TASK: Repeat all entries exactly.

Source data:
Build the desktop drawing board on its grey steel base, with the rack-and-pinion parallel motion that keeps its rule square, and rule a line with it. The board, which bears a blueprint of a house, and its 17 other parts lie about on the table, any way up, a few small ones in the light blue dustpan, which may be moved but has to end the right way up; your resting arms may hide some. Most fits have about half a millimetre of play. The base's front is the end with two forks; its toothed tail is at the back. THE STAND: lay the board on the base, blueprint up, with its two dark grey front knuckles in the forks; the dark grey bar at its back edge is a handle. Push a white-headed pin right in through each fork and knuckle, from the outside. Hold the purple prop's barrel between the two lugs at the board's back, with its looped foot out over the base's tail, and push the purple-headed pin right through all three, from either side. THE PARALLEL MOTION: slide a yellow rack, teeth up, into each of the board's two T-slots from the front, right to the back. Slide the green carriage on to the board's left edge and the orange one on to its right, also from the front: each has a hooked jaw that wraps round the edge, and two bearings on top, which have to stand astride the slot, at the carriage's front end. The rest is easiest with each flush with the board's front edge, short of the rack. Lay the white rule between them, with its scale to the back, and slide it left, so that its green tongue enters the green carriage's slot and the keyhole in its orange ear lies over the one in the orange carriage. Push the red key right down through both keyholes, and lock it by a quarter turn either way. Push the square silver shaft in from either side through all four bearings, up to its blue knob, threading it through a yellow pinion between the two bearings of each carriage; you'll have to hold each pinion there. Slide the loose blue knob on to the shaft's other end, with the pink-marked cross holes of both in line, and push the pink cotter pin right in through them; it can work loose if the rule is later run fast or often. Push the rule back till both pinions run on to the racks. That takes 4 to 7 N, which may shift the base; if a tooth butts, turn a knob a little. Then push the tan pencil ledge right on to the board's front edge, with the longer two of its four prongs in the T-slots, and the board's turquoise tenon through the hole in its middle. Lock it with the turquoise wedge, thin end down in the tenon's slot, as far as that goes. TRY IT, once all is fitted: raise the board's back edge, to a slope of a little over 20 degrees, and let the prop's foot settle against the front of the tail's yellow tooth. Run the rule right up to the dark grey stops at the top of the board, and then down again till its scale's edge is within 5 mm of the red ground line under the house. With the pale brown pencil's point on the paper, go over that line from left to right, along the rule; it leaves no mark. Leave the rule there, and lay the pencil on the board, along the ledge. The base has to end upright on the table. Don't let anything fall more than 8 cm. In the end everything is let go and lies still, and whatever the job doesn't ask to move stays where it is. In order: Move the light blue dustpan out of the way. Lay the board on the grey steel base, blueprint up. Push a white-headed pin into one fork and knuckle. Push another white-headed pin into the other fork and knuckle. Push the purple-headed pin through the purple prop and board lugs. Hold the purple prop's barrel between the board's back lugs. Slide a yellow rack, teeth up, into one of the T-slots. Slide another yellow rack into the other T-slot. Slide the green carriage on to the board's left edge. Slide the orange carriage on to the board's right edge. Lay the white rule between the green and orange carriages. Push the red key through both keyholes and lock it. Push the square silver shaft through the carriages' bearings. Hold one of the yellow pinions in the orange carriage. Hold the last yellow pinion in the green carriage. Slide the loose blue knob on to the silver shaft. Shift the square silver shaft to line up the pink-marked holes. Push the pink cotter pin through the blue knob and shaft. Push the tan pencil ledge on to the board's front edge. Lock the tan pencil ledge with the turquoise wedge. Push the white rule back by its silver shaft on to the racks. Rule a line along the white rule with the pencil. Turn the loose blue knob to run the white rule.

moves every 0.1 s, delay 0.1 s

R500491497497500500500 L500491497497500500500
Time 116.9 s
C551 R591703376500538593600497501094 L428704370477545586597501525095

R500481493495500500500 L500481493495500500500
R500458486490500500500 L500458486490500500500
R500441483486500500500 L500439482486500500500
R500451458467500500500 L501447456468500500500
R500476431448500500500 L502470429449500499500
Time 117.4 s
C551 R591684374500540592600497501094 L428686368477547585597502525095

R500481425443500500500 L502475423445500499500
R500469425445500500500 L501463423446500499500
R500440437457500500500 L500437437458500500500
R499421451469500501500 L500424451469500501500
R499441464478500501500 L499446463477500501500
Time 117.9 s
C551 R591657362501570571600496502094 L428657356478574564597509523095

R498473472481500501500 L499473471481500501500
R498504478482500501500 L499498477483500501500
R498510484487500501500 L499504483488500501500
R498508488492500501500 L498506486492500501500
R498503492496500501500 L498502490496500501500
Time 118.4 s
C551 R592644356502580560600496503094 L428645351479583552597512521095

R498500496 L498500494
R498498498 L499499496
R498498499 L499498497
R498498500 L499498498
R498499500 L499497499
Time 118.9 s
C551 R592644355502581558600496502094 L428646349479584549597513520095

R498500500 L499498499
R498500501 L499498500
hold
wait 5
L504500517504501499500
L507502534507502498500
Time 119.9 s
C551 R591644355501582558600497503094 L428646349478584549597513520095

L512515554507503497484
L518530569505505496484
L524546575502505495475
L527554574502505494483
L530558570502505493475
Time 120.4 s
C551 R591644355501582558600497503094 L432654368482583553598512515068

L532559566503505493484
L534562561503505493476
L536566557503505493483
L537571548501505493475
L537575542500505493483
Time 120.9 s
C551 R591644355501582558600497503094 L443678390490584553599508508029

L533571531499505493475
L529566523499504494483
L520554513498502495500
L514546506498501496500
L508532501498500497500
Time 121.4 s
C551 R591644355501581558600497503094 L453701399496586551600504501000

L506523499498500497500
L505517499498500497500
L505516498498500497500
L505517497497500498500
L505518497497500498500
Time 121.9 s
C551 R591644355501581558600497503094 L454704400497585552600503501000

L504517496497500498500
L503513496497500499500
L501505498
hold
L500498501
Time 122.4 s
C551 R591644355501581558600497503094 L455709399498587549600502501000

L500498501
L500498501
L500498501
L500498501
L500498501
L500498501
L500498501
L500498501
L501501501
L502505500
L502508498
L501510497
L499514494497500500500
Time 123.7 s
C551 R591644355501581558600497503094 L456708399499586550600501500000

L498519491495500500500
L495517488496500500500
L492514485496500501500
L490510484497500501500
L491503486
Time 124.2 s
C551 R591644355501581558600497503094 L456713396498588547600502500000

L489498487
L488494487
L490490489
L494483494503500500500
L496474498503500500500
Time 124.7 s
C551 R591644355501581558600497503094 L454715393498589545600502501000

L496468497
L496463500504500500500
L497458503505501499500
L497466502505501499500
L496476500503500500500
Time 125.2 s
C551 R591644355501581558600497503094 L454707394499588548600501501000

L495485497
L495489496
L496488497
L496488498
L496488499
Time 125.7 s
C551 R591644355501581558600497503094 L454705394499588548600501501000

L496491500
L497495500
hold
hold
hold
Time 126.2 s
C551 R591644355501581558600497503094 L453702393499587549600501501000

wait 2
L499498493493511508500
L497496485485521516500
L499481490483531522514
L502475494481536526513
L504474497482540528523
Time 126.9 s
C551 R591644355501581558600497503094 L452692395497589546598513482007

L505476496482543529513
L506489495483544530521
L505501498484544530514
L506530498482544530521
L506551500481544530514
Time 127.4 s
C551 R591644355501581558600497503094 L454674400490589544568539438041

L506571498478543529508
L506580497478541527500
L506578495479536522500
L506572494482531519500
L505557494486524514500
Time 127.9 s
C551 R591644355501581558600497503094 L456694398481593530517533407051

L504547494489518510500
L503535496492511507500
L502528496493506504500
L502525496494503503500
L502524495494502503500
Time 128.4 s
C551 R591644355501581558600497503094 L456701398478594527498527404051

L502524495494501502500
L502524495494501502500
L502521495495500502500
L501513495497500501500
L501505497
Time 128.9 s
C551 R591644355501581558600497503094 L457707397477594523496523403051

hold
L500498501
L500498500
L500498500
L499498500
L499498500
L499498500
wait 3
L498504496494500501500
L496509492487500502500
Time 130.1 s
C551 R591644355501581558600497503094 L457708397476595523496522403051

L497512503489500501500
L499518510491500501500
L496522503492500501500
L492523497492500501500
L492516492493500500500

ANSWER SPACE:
Build the desktop drawing board on its grey steel base, with the rack-and-pinion parallel motion that keeps its rule square, and rule a line with it. The board, which bears a blueprint of a house, and its 17 other parts lie about on the table, any way up, a few small ones in the light blue dustpan, which may be moved but has to end the right way up; your resting arms may hide some. Most fits have about half a millimetre of play. The base's front is the end with two forks; its toothed tail is at the back. THE STAND: lay the board on the base, blueprint up, with its two dark grey front knuckles in the forks; the dark grey bar at its back edge is a handle. Push a white-headed pin right in through each fork and knuckle, from the outside. Hold the purple prop's barrel between the two lugs at the board's back, with its looped foot out over the base's tail, and push the purple-headed pin right through all three, from either side. THE PARALLEL MOTION: slide a yellow rack, teeth up, into each of the board's two T-slots from the front, right to the back. Slide the green carriage on to the board's left edge and the orange one on to its right, also from the front: each has a hooked jaw that wraps round the edge, and two bearings on top, which have to stand astride the slot, at the carriage's front end. The rest is easiest with each flush with the board's front edge, short of the rack. Lay the white rule between them, with its scale to the back, and slide it left, so that its green tongue enters the green carriage's slot and the keyhole in its orange ear lies over the one in the orange carriage. Push the red key right down through both keyholes, and lock it by a quarter turn either way. Push the square silver shaft in from either side through all four bearings, up to its blue knob, threading it through a yellow pinion between the two bearings of each carriage; you'll have to hold each pinion there. Slide the loose blue knob on to the shaft's other end, with the pink-marked cross holes of both in line, and push the pink cotter pin right in through them; it can work loose if the rule is later run fast or often. Push the rule back till both pinions run on to the racks. That takes 4 to 7 N, which may shift the base; if a tooth butts, turn a knob a little. Then push the tan pencil ledge right on to the board's front edge, with the longer two of its four prongs in the T-slots, and the board's turquoise tenon through the hole in its middle. Lock it with the turquoise wedge, thin end down in the tenon's slot, as far as that goes. TRY IT, once all is fitted: raise the board's back edge, to a slope of a little over 20 degrees, and let the prop's foot settle against the front of the tail's yellow tooth. Run the rule right up to the dark grey stops at the top of the board, and then down again till its scale's edge is within 5 mm of the red ground line under the house. With the pale brown pencil's point on the paper, go over that line from left to right, along the rule; it leaves no mark. Leave the rule there, and lay the pencil on the board, along the ledge. The base has to end upright on the table. Don't let anything fall more than 8 cm. In the end everything is let go and lies still, and whatever the job doesn't ask to move stays where it is. In order: Move the light blue dustpan out of the way. Lay the board on the grey steel base, blueprint up. Push a white-headed pin into one fork and knuckle. Push another white-headed pin into the other fork and knuckle. Push the purple-headed pin through the purple prop and board lugs. Hold the purple prop's barrel between the board's back lugs. Slide a yellow rack, teeth up, into one of the T-slots. Slide another yellow rack into the other T-slot. Slide the green carriage on to the board's left edge. Slide the orange carriage on to the board's right edge. Lay the white rule between the green and orange carriages. Push the red key through both keyholes and lock it. Push the square silver shaft through the carriages' bearings. Hold one of the yellow pinions in the orange carriage. Hold the last yellow pinion in the green carriage. Slide the loose blue knob on to the silver shaft. Shift the square silver shaft to line up the pink-marked holes. Push the pink cotter pin through the blue knob and shaft. Push the tan pencil ledge on to the board's front edge. Lock the tan pencil ledge with the turquoise wedge. Push the white rule back by its silver shaft on to the racks. Rule a line along the white rule with the pencil. Turn the loose blue knob to run the white rule.

moves every 0.1 s, delay 0.1 s

R500491497497500500500 L500491497497500500500
Time 116.9 s
C551 R591703376500538593600497501094 L428704370477545586597501525095

R500481493495500500500 L500481493495500500500
R500458486490500500500 L500458486490500500500
R500441483486500500500 L500439482486500500500
R500451458467500500500 L501447456468500500500
R500476431448500500500 L502470429449500499500
Time 117.4 s
C551 R591684374500540592600497501094 L428686368477547585597502525095

R500481425443500500500 L502475423445500499500
R500469425445500500500 L501463423446500499500
R500440437457500500500 L500437437458500500500
R499421451469500501500 L500424451469500501500
R499441464478500501500 L499446463477500501500
Time 117.9 s
C551 R591657362501570571600496502094 L428657356478574564597509523095

R498473472481500501500 L499473471481500501500
R498504478482500501500 L499498477483500501500
R498510484487500501500 L499504483488500501500
R498508488492500501500 L498506486492500501500
R498503492496500501500 L498502490496500501500
Time 118.4 s
C551 R592644356502580560600496503094 L428645351479583552597512521095

R498500496 L498500494
R498498498 L499499496
R498498499 L499498497
R498498500 L499498498
R498499500 L499497499
Time 118.9 s
C551 R592644355502581558600496502094 L428646349479584549597513520095

R498500500 L499498499
R498500501 L499498500
hold
wait 5
L504500517504501499500
L507502534507502498500
Time 119.9 s
C551 R591644355501582558600497503094 L428646349478584549597513520095

L512515554507503497484
L518530569505505496484
L524546575502505495475
L527554574502505494483
L530558570502505493475
Time 120.4 s
C551 R591644355501582558600497503094 L432654368482583553598512515068

L532559566503505493484
L534562561503505493476
L536566557503505493483
L537571548501505493475
L537575542500505493483
Time 120.9 s
C551 R591644355501582558600497503094 L443678390490584553599508508029

L533571531499505493475
L529566523499504494483
L520554513498502495500
L514546506498501496500
L508532501498500497500
Time 121.4 s
C551 R591644355501581558600497503094 L453701399496586551600504501000

L506523499498500497500
L505517499498500497500
L505516498498500497500
L505517497497500498500
L505518497497500498500
Time 121.9 s
C551 R591644355501581558600497503094 L454704400497585552600503501000

L504517496497500498500
L503513496497500499500
L501505498
hold
L500498501
Time 122.4 s
C551 R591644355501581558600497503094 L455709399498587549600502501000

L500498501
L500498501
L500498501
L500498501
L500498501
L500498501
L500498501
L500498501
L501501501
L502505500
L502508498
L501510497
L499514494497500500500
Time 123.7 s
C551 R591644355501581558600497503094 L456708399499586550600501500000

L498519491495500500500
L495517488496500500500
L492514485496500501500
L490510484497500501500
L491503486
Time 124.2 s
C551 R591644355501581558600497503094 L456713396498588547600502500000

L489498487
L488494487
L490490489
L494483494503500500500
L496474498503500500500
Time 124.7 s
C551 R591644355501581558600497503094 L454715393498589545600502501000

L496468497
L496463500504500500500
L497458503505501499500
L497466502505501499500
L496476500503500500500
Time 125.2 s
C551 R591644355501581558600497503094 L454707394499588548600501501000

L495485497
L495489496
L496488497
L496488498
L496488499
Time 125.7 s
C551 R591644355501581558600497503094 L454705394499588548600501501000

L496491500
L497495500
hold
hold
hold
Time 126.2 s
C551 R591644355501581558600497503094 L453702393499587549600501501000

wait 2
L499498493493511508500
L497496485485521516500
L499481490483531522514
L502475494481536526513
L504474497482540528523
Time 126.9 s
C551 R591644355501581558600497503094 L452692395497589546598513482007

L505476496482543529513
L506489495483544530521
L505501498484544530514
L506530498482544530521
L506551500481544530514
Time 127.4 s
C551 R591644355501581558600497503094 L454674400490589544568539438041

L506571498478543529508
L506580497478541527500
L506578495479536522500
L506572494482531519500
L505557494486524514500
Time 127.9 s
C551 R591644355501581558600497503094 L456694398481593530517533407051

L504547494489518510500
L503535496492511507500
L502528496493506504500
L502525496494503503500
L502524495494502503500
Time 128.4 s
C551 R591644355501581558600497503094 L456701398478594527498527404051

L502524495494501502500
L502524495494501502500
L502521495495500502500
L501513495497500501500
L501505497
Time 128.9 s
C551 R591644355501581558600497503094 L457707397477594523496523403051

hold
L500498501
L500498500
L500498500
L499498500
L499498500
L499498500
wait 3
L498504496494500501500
L496509492487500502500
Time 130.1 s
C551 R591644355501581558600497503094 L457708397476595523496522403051

L497512503489500501500
L499518510491500501500
L496522503492500501500
L492523497492500501500
L492516492493500500500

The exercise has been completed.